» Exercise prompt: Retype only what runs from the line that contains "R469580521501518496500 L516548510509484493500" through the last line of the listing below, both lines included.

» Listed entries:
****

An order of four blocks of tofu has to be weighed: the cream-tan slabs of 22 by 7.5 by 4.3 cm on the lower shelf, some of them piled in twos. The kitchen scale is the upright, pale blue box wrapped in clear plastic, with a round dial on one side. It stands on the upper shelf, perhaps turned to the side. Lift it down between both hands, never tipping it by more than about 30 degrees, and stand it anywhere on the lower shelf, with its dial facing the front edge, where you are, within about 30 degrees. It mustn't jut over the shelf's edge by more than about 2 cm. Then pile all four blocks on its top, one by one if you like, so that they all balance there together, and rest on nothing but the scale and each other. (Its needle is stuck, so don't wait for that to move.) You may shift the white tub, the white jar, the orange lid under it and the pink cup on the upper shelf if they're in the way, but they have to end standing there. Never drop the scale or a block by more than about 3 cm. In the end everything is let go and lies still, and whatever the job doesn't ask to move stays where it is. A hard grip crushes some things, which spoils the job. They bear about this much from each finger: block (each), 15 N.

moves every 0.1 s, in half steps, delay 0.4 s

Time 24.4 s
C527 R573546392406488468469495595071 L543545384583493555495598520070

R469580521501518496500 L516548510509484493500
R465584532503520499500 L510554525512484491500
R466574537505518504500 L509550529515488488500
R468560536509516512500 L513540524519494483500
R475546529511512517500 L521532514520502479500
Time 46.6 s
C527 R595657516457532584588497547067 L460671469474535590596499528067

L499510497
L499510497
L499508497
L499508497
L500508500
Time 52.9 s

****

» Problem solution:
R469580521501518496500 L516548510509484493500
R465584532503520499500 L510554525512484491500
R466574537505518504500 L509550529515488488500
R468560536509516512500 L513540524519494483500
R475546529511512517500 L521532514520502479500
Time 46.6 s
C527 R595657516457532584588497547067 L460671469474535590596499528067

L499510497
L499510497
L499508497
L499508497
L500508500
Time 52.9 s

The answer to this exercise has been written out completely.